Lottie London founder: We react to beauty trends ‘blowing up’ on socials
Launched in 2014, Lottie London offered a range of affordable and accessible high street cosmetics, including sparkly lip glosses, liquid stamp liners and freckle tint. Available across a range of online platforms and stores, including its own D2C site, Lookfantastic, ASOS, Target, Ulta and Virgin Megastores, Lottie London was designed to plug emerging beauty trends and target digital millennials and, more specifically, Gen Z consumers – those currently aged 9-24.
The brand most recently teamed up with My Little Pony in the build up to the 2021 film launch in September.
“We were seeing this huge white space of being able to react to trends blowing up on social media,” Charlotte Knight, founder of Lottie London, told CosmeticsDesign-Europe.
“…Trends are ever-changing, and the Gen Z consumer doesn’t want to have to wait a year or more for product. They see something and they want to be able to access it as fast as possible,” Knight said.
Lottie London was established, she said, to plug trends fast with tools and accessories this Gen Z consumer demographic was looking for. “Being super nimble and agile in developing the products and bringing it to our online stores or retail shelves at super-lightning speed – that’s always been one of our points of difference and core competencies, working with our suppliers and developing products in record time,” she said.
Wing stamps and freckle pens – ‘instant gratification’ for Gen Z consumers
And Gen Z beauty needs today were increasingly expansive and diverse, Knight said. “This Gen Z consumer rocks so many different styles in one week, even one weekend. She’s changing her hair colour more times in a month than you could think possible. And they are super creative – he or she – they are all about individuality. So, it’s about providing product that’s going to enable them to express their individuality.”
And this expression, she said, happened largely online across social media channels, so Lottie London products had to inspire and engage. “We want to be front and foremost in their mind when they are thinking about their style, creativity and content.”

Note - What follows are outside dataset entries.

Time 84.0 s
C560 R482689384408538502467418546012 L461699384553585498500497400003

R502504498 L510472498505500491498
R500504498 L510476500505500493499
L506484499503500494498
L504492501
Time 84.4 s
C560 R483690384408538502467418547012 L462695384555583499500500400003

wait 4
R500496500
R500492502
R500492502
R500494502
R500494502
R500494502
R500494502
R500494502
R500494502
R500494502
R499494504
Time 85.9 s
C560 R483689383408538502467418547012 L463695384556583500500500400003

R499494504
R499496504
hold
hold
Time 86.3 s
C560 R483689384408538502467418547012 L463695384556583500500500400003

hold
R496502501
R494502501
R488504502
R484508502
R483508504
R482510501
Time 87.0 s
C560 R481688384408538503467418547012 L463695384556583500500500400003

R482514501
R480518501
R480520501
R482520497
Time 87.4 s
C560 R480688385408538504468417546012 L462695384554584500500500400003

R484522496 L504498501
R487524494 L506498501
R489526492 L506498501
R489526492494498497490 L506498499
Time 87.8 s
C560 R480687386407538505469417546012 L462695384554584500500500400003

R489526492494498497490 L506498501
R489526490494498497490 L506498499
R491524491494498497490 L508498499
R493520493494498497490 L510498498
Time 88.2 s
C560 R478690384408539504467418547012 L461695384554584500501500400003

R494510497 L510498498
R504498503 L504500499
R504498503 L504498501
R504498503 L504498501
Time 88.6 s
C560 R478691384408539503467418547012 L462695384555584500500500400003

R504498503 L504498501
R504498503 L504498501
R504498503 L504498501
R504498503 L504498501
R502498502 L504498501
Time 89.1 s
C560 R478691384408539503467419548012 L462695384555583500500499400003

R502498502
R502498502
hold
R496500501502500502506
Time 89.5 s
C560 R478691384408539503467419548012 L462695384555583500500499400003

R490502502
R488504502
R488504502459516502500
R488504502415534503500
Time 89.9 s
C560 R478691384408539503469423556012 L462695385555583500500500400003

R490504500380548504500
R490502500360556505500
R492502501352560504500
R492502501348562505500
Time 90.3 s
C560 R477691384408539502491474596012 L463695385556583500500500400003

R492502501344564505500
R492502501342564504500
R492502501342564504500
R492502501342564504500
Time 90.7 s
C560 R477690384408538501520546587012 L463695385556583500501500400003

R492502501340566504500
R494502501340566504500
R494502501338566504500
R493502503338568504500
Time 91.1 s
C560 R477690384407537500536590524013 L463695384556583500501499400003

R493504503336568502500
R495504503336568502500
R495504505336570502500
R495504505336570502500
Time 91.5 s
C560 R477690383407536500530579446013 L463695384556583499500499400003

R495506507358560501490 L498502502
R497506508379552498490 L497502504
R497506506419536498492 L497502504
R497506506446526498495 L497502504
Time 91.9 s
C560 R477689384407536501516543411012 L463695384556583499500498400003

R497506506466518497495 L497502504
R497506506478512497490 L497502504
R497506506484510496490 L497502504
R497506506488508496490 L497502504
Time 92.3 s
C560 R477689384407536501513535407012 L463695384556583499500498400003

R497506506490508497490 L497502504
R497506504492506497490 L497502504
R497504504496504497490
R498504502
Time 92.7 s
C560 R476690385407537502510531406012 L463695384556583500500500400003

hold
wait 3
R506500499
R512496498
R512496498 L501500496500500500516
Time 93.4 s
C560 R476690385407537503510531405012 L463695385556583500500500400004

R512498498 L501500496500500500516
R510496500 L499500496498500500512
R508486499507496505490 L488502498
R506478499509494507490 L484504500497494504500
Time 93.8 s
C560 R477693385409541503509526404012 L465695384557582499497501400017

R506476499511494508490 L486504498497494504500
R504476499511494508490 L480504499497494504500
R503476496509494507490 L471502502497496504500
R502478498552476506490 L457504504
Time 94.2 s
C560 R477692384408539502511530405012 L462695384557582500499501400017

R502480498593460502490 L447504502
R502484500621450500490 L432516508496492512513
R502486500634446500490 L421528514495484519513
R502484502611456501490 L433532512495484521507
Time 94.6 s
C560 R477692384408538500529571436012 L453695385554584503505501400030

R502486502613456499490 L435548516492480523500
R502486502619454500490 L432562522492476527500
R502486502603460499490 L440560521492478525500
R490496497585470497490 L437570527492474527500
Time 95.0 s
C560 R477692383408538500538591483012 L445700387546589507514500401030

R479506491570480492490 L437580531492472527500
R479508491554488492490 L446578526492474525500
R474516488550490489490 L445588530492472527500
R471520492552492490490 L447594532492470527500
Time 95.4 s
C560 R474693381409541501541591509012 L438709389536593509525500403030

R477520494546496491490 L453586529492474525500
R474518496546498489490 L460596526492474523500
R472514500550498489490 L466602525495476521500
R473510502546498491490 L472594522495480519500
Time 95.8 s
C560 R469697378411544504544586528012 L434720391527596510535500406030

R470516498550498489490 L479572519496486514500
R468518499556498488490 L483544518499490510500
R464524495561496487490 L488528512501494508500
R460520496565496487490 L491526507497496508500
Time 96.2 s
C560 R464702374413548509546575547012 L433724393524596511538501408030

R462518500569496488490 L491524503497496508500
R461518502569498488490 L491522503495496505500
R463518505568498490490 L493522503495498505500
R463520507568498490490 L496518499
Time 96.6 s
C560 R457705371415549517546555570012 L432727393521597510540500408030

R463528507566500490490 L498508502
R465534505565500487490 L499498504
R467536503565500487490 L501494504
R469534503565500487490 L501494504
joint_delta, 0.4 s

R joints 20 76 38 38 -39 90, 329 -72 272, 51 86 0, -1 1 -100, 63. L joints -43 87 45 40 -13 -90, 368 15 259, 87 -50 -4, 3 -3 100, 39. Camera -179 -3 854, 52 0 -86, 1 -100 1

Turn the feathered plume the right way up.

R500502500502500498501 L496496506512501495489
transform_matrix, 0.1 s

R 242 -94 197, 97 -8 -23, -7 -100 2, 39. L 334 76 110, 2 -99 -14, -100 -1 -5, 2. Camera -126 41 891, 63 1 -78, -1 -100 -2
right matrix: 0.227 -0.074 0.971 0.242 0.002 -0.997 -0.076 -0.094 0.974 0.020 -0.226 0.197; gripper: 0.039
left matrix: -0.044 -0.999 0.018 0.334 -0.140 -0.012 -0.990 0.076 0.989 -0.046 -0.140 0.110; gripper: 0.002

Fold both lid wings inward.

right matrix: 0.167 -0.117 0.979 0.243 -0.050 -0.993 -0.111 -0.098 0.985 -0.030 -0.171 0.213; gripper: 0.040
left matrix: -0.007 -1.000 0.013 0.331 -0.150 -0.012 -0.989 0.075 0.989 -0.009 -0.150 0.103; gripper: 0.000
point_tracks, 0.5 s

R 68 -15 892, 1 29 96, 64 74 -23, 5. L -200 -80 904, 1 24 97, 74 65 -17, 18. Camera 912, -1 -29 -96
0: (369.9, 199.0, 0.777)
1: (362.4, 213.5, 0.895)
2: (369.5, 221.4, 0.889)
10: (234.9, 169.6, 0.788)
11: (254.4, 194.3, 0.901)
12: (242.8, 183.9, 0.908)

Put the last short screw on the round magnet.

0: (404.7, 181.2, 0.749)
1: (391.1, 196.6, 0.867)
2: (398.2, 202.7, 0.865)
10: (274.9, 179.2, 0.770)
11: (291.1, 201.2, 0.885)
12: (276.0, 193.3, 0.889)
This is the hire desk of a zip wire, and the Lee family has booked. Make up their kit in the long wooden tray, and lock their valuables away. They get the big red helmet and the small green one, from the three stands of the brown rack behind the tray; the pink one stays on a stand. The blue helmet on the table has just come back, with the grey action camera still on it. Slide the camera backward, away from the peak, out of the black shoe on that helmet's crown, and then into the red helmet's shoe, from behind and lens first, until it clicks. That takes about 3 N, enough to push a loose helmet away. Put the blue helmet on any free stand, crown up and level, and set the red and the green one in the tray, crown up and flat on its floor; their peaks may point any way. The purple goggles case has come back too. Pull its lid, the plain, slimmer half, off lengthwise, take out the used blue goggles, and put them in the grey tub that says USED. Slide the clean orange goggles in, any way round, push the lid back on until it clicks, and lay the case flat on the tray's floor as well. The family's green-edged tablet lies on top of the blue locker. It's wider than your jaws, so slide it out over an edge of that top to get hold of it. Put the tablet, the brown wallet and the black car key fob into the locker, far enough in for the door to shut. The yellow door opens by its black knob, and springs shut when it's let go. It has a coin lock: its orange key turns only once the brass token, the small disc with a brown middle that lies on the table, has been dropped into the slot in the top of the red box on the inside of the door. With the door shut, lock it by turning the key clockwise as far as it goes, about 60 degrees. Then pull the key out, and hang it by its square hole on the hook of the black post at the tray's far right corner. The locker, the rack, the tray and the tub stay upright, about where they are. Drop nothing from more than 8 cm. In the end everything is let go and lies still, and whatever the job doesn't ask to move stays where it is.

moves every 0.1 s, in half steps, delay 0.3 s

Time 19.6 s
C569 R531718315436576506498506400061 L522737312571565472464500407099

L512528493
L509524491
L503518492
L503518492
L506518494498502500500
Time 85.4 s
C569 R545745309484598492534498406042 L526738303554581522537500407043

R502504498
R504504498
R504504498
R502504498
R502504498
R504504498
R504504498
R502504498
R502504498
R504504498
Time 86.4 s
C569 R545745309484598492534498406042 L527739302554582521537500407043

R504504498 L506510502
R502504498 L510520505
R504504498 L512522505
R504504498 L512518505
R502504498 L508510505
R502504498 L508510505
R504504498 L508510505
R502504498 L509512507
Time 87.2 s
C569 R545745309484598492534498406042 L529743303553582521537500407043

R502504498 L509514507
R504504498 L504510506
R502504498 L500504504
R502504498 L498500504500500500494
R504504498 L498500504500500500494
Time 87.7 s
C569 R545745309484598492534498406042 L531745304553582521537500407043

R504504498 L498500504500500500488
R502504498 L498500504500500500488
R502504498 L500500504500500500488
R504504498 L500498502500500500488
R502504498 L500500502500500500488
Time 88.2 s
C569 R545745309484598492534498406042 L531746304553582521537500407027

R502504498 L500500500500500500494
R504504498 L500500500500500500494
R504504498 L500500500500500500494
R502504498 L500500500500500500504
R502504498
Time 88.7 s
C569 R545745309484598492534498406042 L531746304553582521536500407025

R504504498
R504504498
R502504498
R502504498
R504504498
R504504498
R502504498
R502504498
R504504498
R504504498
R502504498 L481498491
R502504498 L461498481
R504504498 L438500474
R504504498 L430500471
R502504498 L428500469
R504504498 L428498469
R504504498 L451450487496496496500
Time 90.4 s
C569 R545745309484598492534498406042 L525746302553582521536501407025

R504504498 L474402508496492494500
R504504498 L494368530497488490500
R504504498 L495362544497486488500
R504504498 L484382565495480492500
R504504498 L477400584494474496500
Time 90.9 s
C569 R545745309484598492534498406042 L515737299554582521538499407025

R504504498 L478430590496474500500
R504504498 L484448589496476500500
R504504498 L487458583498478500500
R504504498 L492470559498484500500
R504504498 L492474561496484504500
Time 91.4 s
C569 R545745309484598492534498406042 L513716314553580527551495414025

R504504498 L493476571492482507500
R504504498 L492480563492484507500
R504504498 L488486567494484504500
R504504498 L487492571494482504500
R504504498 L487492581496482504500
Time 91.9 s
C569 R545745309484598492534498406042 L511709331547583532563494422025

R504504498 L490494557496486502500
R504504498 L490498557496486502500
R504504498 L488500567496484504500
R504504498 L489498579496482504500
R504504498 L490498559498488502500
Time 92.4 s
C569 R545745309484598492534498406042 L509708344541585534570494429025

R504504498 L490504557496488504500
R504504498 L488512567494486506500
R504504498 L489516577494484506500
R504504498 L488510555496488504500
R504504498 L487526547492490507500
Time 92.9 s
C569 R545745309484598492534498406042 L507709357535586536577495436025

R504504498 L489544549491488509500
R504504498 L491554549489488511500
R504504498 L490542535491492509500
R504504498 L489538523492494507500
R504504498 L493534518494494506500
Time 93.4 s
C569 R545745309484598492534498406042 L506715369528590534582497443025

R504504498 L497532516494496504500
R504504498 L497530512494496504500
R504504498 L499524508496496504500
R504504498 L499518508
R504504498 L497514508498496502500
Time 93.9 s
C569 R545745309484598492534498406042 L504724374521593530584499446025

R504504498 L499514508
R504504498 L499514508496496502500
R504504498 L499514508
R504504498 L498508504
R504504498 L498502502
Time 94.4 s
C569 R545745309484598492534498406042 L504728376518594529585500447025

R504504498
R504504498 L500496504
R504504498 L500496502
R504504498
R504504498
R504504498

Many Lottie London products offered “instant gratification”, like the wing stamp liner for an instant hack to perfect liquid eyeliner flicks or the freckle pen to achieve natural-looking freckles without sun exposure, she said. “…These instant products are content gold, but they also solve a problem at the same time.”
And Knight said Lottie London’s creative team spent considerable time thinking about how to design products that enabled instant looks or solved a long-standing cosmetic problem.
But working with such speedy turnarounds and tapping into new and fast-evolving trends was not without its challenges, she said. “With the rise of social media, trends and fads come and go. And as trends erupt, getting someone’s concentration or focus on a certain thing is much more challenging. [The Gen Z consumer] is like a little magpie that moves from shiny penny to shiny penny, so we have to balance uber-trend products that we know are going to be a flash in the pan and going to be hot for a month and then not with innovative products that are hero SKUs that will be every-green.”
Operating a diversified business model across brands, retail, categories and territories – Lottie London was part of Knight’s portfolio of beauty brands including Ciaté London and Skin Proud –helped this, she said.
Lottie London’s geographical stretch was particularly key, she said, because a product trending in the UK or US would likely then trend in Russia afterwards. Currently, the brand had a wide-ranging presence in various global markets, but Knight said over the next three to five years, focus would be on deepening presence in the US and Canada.
Beauty transparency – inclusivity and sustainability key to Gen Z
Beyond tapping into the latest trends and beauty movements, Knight said every single Lottie London product also had to be “radically inclusive” and sustainable.
Gen Z consumers today, she said, were progressive and more ethnically diverse than previous generations, so concealers, foundations and setting powders had to offer a broad spectrum of shades. Products also had to be made and marketed sustainably, she said.
“This demographic cares about the planet and wants to make a difference with the planet more than any other demographic has in generations past. And they will be the generation that affects, probably, the biggest amount of change because they have to as well.”
Ethical sourcing, sustainable packaging and cruelty-free production were all critically important beauty standards for Gen Z consumers, she said, though matching some of these was tough given the expenses associated with more sustainable packaging materials.
“The challenges ahead right now for beauty, whether its Gen Z or any type of beauty, is the sustainability aspect. A lot of the suppliers of packaging hadn’t moved at the same kind of pace as the demand, and the consumer demand far outweighs where the suppliers are. So, there hasn’t been sufficient time for them to really be able to get costings at the right level,” she said.
Whilst this would likely shift over time, the short- to mid-term sustainability cost challenges continued, she said, though many beauty brands had made “huge strides” in terms of sustainability and would continue to do so. For Lottie London, for example, where it wasn’t possible to use sustainable alternatives like bamboo or corn starch materials, Knight said the brand worked hard to encourage and enable upcycling.
“It’s just going to become table stakes for any brand that they are sustainable,” Knight said.